Miro a Carl cuando casi se me salen los ojos por la asfixia.

—Socorro —susurro pidiendo auxilio.

Entonces Rick me ayuda a salir del abrazo mortífero y palmea mi espalda con orgullo, dándome un agradable abrazo que no me rompe tres costillas a diferencia de los brutos de mis hermanos.

—Sí que te sirvió aquella conversación, ¿no? —comenta a modo de broma.

Me encojo de hombros.

—No te creas, solo la recuerdo porque el sándwich estaba muy bueno —respondo.

Y ambos reímos alegres.

Michonne me dedica unas bonitas palabras mientras me da un abrazo, al igual que hace Judith con sincero cariño. Y decidimos marcharnos a todos juntos a nuestra casa, pues Daryl y Merle aseguran haber encargado suficientes pizzas a domicilio para todos nosotros, en mi antiguo trabajo.

Carl y yo nos despedimos de Damien y Denisse, asegurándoles que nos reuniremos con ellos después de cenar para salir a celebrarlo todos juntos.

Y es en esa cena, tras comentar que empezaré a realizar las prácticas en el Centro de Salud de King ubicado en nuestros suburbios, ayudando a las gentes de aquí, aunque por mi nota podía permitirme elegir el mejor hospital de Atlanta, cuando me doy cuenta de todo lo que he conseguido hasta ahora. Cuando veo como Rick y Daryl se enfrascan en una conversación, cuando veo como Merle y Judith se lanzan bordes de pizza entre risas y bromas, cuando veo como Carl le dice a Michonne que, ahora que nos vamos a ir a vivir los dos juntos, la mujer puede aprovechar su antiguo cuarto para el futuro bebé.

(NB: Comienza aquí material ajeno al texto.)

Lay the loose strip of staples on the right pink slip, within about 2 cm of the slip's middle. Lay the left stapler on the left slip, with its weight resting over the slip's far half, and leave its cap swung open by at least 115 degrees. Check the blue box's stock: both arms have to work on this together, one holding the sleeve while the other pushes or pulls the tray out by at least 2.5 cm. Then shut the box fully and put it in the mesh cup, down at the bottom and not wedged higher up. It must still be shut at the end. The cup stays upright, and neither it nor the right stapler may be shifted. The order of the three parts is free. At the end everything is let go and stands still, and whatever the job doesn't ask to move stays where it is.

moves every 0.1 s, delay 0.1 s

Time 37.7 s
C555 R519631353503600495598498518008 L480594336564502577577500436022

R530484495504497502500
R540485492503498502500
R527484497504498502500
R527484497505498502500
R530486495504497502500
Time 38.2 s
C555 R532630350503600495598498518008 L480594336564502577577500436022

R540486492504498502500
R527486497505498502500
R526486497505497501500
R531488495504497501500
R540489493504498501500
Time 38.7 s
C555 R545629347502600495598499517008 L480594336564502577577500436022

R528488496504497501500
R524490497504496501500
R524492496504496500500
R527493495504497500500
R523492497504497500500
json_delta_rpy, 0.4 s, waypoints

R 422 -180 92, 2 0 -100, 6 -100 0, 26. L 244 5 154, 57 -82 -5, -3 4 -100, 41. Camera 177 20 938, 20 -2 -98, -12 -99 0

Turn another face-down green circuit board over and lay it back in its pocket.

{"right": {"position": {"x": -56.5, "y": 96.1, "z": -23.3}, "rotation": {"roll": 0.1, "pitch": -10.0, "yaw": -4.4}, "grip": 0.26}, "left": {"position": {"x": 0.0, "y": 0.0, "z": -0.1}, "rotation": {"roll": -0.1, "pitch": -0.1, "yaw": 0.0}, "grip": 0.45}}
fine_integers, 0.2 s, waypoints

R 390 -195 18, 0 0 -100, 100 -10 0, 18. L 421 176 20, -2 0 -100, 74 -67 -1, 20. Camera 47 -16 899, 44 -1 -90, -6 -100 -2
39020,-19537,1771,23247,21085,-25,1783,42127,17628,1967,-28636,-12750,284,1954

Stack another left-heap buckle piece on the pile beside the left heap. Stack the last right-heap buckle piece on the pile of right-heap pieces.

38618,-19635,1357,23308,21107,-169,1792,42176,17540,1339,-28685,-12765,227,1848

Está en cada palabra, en cada conversación, en cada sonrisa, en cada mirada brillante.

Está en todos ellos.

Es ahí, en ese exacto momento, cuando comprendo que, ni por todo el oro del mundo, me arrepentiría de mis errores.

Porque no querría estar en ningún otro lugar, que no sea donde estoy ahora.